但他们恍若未闻。降谷的眼神依旧空茫,仿佛身后的喧嚣与他隔着一层无法穿透的坚冰。渡久地则面无表情,仿佛提前离开一场无趣的演出是再合理不过的选择。
片冈教练看着他们丝毫不拖泥带水的离去背影,沉声宣布,声音清晰地传遍了球场:“降谷晓,渡久地东亚,从明天开始,正式参加一军训练。”
这话如同另一道惊雷,在所有人心头炸响。羡慕、嫉妒、难以置信、深深的敬畏……种种复杂的目光交织在一起,追随着那两道即将消失在通道口的、与世界格格不入的背影。他们用最冷酷的方式,宣告了自己的与众不同,也提前拿到了通往更高舞台的门票。
在通往宿舍楼的道路上,降谷和渡久地的身影被斜阳勾勒出清晰的轮廓。御幸一也不知何时靠在了路边的树干上,双手插在裤袋里,脸上带着他那招牌式的、看透一切的笑容。

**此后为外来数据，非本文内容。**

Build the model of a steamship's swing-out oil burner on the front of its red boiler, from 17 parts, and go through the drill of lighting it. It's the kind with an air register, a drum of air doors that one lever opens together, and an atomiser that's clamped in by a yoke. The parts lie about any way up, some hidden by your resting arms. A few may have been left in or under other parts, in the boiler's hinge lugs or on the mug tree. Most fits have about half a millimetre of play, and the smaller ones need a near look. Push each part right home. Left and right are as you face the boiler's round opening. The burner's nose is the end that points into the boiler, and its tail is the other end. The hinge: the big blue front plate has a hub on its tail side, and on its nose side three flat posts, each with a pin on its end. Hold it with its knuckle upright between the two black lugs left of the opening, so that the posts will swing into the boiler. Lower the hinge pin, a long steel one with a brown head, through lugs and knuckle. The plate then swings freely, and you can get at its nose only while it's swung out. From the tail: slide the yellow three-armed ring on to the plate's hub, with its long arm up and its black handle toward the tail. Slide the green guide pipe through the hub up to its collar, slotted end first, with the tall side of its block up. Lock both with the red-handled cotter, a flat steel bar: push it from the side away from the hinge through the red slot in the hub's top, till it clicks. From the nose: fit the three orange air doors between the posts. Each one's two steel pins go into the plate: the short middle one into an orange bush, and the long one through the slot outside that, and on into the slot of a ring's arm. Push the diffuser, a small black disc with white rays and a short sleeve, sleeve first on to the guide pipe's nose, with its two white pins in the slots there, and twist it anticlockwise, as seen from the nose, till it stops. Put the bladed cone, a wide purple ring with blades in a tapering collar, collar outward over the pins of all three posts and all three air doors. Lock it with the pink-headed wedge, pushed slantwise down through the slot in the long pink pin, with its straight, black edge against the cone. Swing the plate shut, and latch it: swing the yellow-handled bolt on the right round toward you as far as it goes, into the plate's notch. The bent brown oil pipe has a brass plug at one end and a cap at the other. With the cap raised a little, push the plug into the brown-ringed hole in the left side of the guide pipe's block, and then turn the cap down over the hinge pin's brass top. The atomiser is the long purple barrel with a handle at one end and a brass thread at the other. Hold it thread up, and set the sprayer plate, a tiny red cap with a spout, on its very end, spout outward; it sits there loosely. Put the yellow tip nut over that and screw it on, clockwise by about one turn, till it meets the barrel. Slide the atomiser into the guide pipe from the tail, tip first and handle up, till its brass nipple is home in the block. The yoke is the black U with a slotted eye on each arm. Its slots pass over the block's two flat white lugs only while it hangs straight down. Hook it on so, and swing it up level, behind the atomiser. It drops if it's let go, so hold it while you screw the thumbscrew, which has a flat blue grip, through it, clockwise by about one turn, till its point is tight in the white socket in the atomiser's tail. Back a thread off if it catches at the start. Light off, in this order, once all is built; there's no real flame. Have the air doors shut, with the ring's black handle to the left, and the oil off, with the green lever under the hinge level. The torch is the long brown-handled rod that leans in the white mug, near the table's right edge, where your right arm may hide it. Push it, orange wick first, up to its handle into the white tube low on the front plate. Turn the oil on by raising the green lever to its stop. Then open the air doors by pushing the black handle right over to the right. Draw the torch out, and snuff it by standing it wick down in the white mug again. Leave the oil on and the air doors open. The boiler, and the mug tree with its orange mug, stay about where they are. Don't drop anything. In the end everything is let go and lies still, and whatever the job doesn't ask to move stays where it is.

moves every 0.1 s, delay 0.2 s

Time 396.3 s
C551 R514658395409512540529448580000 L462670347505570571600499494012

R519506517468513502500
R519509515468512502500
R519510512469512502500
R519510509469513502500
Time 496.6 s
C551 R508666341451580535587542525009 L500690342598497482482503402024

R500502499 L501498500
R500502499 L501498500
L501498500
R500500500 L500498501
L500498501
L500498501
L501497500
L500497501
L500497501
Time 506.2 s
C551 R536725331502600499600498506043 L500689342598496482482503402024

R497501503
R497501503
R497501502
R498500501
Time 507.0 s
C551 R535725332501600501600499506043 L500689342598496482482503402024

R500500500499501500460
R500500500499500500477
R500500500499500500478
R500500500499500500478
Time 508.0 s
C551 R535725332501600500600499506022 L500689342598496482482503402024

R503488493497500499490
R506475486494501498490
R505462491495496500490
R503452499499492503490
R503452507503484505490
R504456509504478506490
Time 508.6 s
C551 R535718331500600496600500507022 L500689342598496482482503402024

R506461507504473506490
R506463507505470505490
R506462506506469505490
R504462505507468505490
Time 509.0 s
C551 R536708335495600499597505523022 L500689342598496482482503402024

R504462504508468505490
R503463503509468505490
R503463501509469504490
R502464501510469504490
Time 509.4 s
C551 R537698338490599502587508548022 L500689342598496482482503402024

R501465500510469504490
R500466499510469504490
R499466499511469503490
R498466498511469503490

“哟,这就走了?不看看泽村那小子能不能上演奇迹逆转?”他的语气带着轻松的调侃,目光却锐利地审视着两人。
渡久地停下脚步,降谷也随之停下,安静地站在他身侧。
“没有兴趣。”渡久地的回答简洁得像冰锥落地,不带任何温度,“与其浪费时间,观看一场从一开始就注定了结果的、低效的挣扎,”他侧过头,看了一眼身旁眼神依旧有些放空、却下意识依赖着他的降谷,语气平淡却带着不容置疑的优先级,“不如陪他去牛棚,多打磨二十颗指叉球。他的手腕角度,还需要微调。”
御幸挑眉,对渡久地这种将团队热血视为“低效挣扎”的论调感到一丝玩味,他看向降谷:“你呢?也不想看看队友们最后的战斗?”
降谷的目光有些茫然地聚焦在御幸脸上,似乎理解了他的话,又似乎没有。他沉默了几秒,然后轻轻摇了摇头,低声说:“……东亚说,练习。”
渡久地嘴角似乎勾起一个极淡的、几乎看不见的弧度,他不再理会御幸,对降谷说:“走吧,晓。今天的日落前,我们要找到最适合你投变化球的手指压力点。”
两人再次迈开步伐,并肩离去,将球场上空的喧嚣、队友的呼喊、比赛的悬念,彻底遗留在身后。对他们而言,棒球的世界似乎纯粹而简单——只有彼此的存在,和那颗需要不断雕琢、直至趋近完美的白色小球。团队的荣辱、同伴的激情、比赛的胜负,仿佛都是另一个遥远维度的嘈杂背景音。青道的红白赛,于他们,或许仅仅是一次确认自身位置的测试,而他们的目光,早已穿透了眼前的围墙,投向了更高、更远、也更孤独的巅峰。他们的离开,不是逃避,而是一种对自身道路无比清晰的、冷酷的宣告。